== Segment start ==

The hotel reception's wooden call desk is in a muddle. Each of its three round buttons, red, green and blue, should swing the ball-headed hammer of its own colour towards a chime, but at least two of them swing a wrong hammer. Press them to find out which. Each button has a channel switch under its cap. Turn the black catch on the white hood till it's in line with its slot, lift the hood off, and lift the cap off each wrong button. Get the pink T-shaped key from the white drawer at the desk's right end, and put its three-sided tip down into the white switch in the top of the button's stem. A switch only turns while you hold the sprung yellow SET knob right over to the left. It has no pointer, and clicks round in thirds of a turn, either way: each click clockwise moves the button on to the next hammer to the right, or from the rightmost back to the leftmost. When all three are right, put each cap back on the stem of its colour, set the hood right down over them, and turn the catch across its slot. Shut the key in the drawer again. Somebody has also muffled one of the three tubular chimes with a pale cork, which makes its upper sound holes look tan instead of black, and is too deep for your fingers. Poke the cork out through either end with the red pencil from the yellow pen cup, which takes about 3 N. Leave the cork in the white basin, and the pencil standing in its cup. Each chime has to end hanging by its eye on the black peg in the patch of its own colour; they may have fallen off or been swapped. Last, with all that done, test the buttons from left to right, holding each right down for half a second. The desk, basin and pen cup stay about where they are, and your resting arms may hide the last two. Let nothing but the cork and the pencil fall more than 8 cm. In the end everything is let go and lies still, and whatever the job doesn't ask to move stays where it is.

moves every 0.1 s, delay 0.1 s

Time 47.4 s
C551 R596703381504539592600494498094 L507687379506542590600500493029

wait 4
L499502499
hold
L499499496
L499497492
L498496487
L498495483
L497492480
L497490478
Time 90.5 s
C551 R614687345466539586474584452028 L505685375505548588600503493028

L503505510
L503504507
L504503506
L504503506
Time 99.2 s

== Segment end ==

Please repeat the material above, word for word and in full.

The hotel reception's wooden call desk is in a muddle. Each of its three round buttons, red, green and blue, should swing the ball-headed hammer of its own colour towards a chime, but at least two of them swing a wrong hammer. Press them to find out which. Each button has a channel switch under its cap. Turn the black catch on the white hood till it's in line with its slot, lift the hood off, and lift the cap off each wrong button. Get the pink T-shaped key from the white drawer at the desk's right end, and put its three-sided tip down into the white switch in the top of the button's stem. A switch only turns while you hold the sprung yellow SET knob right over to the left. It has no pointer, and clicks round in thirds of a turn, either way: each click clockwise moves the button on to the next hammer to the right, or from the rightmost back to the leftmost. When all three are right, put each cap back on the stem of its colour, set the hood right down over them, and turn the catch across its slot. Shut the key in the drawer again. Somebody has also muffled one of the three tubular chimes with a pale cork, which makes its upper sound holes look tan instead of black, and is too deep for your fingers. Poke the cork out through either end with the red pencil from the yellow pen cup, which takes about 3 N. Leave the cork in the white basin, and the pencil standing in its cup. Each chime has to end hanging by its eye on the black peg in the patch of its own colour; they may have fallen off or been swapped. Last, with all that done, test the buttons from left to right, holding each right down for half a second. The desk, basin and pen cup stay about where they are, and your resting arms may hide the last two. Let nothing but the cork and the pencil fall more than 8 cm. In the end everything is let go and lies still, and whatever the job doesn't ask to move stays where it is.

moves every 0.1 s, delay 0.1 s

Time 47.4 s
C551 R596703381504539592600494498094 L507687379506542590600500493029

wait 4
L499502499
hold
L499499496
L499497492
L498496487
L498495483
L497492480
L497490478
Time 90.5 s
C551 R614687345466539586474584452028 L505685375505548588600503493028

L503505510
L503504507
L504503506
L504503506
Time 99.2 s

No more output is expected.